The other major development was the rise of winner-take-all allocation. The Constitution allows each state legislature to decide how its electors are chosen. In the early years, many states used legislative appointment or district-based voting. But by the 1830s, most states had shifted to awarding all of their electoral votes to the candidate who won a plurality of the statewide vote. This practice was not required, but it spread quickly because it maximized partisan power. If your side won a state by even a narrow margin, you got all of its electors. The loser got nothing.
This created the familiar battleground map we know today, where presidential candidates focus almost entirely on a handful of swing states while ignoring the rest. It also ensured that electors would never be independent actors. They would be party loyalists, chosen for their reliability and obedience. In some states, they were, and still are, required by law to vote as pledged.
The myth of the “deliberative elector” died before it was ever fully born. There are scattered exceptions, so-called “faithless electors,” but they have been vanishingly rare, and never decisive. What the framers designed was an elite safeguard against populist chaos. What emerged was a partisan counting mechanism, dependent on state legislatures and shaped by political calculus. The original theory had been buried under practice by the time Andrew Jackson reached the White House. The Electoral College survived, but not in the form anyone in 1787 would have recognized.
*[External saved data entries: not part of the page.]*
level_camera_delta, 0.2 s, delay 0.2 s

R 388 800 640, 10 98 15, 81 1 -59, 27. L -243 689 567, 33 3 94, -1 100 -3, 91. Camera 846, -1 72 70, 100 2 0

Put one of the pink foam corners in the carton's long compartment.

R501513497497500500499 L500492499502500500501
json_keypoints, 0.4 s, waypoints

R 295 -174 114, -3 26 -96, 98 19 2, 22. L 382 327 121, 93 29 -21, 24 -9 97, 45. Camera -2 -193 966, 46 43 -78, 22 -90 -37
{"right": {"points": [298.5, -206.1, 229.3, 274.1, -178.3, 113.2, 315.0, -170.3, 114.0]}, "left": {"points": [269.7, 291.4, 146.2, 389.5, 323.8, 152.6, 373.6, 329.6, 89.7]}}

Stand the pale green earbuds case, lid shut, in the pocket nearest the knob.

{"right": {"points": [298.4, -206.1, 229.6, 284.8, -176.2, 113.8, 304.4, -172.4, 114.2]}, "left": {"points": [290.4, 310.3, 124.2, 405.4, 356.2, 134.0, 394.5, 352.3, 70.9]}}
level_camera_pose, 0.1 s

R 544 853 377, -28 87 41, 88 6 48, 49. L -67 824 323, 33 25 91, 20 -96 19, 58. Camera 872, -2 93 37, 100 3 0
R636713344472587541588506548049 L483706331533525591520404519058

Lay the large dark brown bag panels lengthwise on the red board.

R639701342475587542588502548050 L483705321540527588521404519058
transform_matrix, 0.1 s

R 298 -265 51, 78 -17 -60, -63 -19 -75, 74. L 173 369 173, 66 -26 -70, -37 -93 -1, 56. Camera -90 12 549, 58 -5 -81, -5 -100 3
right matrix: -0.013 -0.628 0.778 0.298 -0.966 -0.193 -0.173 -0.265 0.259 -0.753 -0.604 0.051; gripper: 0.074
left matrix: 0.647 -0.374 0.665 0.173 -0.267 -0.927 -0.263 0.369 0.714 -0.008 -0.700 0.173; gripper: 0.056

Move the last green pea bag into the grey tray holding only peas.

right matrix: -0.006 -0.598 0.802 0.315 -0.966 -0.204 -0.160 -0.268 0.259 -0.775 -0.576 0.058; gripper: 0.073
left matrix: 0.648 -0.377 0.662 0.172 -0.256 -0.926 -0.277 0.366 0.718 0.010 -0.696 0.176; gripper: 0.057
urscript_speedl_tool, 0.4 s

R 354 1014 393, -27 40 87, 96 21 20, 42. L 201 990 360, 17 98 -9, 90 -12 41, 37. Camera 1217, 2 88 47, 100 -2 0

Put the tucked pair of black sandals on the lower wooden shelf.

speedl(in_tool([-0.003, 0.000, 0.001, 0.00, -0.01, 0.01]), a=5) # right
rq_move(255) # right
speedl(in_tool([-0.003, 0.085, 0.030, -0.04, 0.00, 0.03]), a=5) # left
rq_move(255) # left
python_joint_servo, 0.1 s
The Electoral College was not a blunder. It was a compromise. And like most compromises at the Constitutional Convention, it was built to hold together a fragile political coalition. It tried to satisfy large and small states, slave and free states, federalists and anti-federalists, and a roomful of men who deeply distrusted direct democracy.
The result was not just complex. It was strategic. The Electoral College was structured to limit the power of the general population, preserve the influence of state governments, and, in no small part, secure the political advantage of slaveholding states. These were not bugs in the system. They were features.
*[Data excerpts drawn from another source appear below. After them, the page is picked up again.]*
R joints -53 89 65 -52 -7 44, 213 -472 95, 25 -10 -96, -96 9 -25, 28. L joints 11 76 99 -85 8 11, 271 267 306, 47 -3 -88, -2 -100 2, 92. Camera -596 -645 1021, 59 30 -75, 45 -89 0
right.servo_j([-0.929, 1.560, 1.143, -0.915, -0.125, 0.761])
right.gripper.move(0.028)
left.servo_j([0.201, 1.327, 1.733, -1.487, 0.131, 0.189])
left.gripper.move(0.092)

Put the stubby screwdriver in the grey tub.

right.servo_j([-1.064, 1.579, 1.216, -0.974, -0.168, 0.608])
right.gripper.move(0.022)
Over time, the Electoral College mutated. Political parties seized control. States adopted winner-take-all rules. Electors became ceremonial. But the core structural distortions remain. Smaller states still have disproportionate influence. A handful of swing states still decide national outcomes. And candidates can, and do, win the presidency without winning the most votes.
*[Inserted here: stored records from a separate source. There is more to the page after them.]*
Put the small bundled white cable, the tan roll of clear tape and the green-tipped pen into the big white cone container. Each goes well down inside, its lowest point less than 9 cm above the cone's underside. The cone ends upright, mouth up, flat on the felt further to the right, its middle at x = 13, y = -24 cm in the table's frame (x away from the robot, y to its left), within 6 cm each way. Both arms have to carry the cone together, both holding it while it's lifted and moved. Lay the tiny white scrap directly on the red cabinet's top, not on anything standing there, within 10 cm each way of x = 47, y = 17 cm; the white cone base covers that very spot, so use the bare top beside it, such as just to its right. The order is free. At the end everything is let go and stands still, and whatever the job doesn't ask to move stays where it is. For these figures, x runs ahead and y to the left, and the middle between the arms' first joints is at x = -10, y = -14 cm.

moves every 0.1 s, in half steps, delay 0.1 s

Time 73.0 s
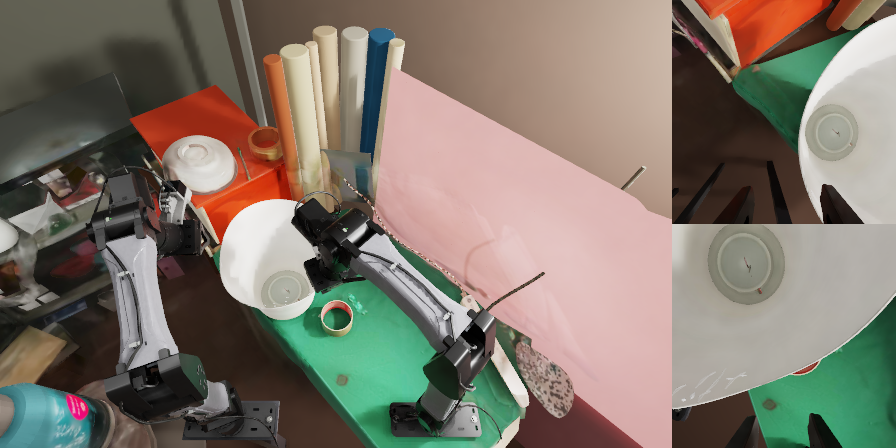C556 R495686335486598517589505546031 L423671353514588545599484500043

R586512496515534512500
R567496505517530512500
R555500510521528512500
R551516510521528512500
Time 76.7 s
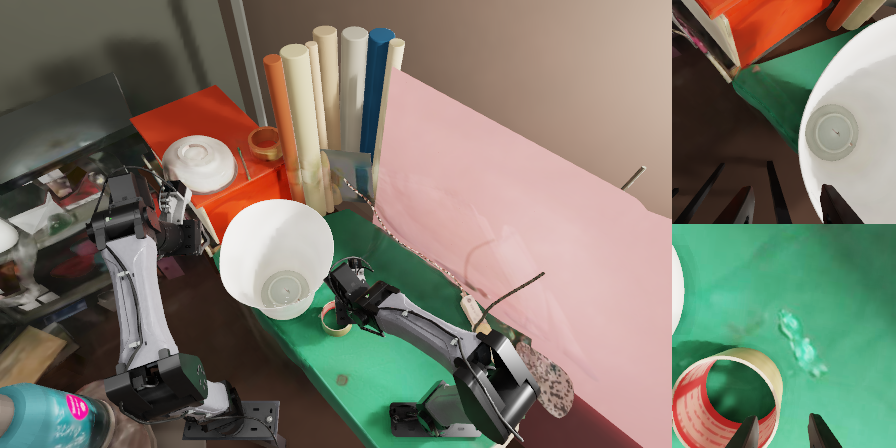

We were told it was a filter. It became a funnel. We were told it would check the worst impulses of the public. It delivered presidents who lost the popular vote. We were told it was neutral. It was never neutral.
The framers designed the Electoral College for a country that no longer exists, if it ever really did. What remains is a system that frustrates democratic participation, rewards geographic accident, and reflects the political priorities of 1787 far more than those of the present.
So the question is not whether the Electoral College works. It is whether it still belongs. And if the reasons for its creation cannot survive scrutiny, perhaps the institution itself should not survive either.